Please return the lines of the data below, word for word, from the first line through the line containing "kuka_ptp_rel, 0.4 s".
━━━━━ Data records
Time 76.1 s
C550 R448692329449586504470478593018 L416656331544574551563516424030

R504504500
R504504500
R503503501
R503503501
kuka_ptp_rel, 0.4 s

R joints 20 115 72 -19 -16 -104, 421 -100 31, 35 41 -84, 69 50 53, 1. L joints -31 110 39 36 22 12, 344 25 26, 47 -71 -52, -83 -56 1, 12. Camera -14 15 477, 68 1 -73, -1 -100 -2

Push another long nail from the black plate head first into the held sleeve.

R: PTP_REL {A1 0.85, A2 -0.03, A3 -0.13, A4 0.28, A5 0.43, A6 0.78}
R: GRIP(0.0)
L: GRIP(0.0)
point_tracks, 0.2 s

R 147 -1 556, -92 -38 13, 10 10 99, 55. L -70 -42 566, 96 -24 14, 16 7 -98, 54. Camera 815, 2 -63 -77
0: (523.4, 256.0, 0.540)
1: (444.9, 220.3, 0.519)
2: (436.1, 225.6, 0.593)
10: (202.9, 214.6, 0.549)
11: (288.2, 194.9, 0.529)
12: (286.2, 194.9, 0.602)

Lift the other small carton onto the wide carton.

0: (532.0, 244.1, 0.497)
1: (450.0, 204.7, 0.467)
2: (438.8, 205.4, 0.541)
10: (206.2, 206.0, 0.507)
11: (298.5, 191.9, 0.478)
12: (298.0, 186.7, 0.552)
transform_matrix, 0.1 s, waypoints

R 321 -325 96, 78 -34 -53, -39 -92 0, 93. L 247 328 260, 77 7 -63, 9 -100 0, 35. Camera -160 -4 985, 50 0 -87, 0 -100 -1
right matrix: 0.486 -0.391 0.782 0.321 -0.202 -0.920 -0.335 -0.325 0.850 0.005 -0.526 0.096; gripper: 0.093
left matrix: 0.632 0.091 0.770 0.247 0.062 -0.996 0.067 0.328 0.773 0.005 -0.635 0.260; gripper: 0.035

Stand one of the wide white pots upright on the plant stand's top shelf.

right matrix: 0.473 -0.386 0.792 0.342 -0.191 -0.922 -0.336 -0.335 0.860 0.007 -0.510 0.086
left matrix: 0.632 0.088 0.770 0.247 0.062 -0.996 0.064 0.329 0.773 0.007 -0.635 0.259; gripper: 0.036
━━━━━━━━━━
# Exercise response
Time 76.1 s
C550 R448692329449586504470478593018 L416656331544574551563516424030

R504504500
R504504500
R503503501
R503503501
kuka_ptp_rel, 0.4 s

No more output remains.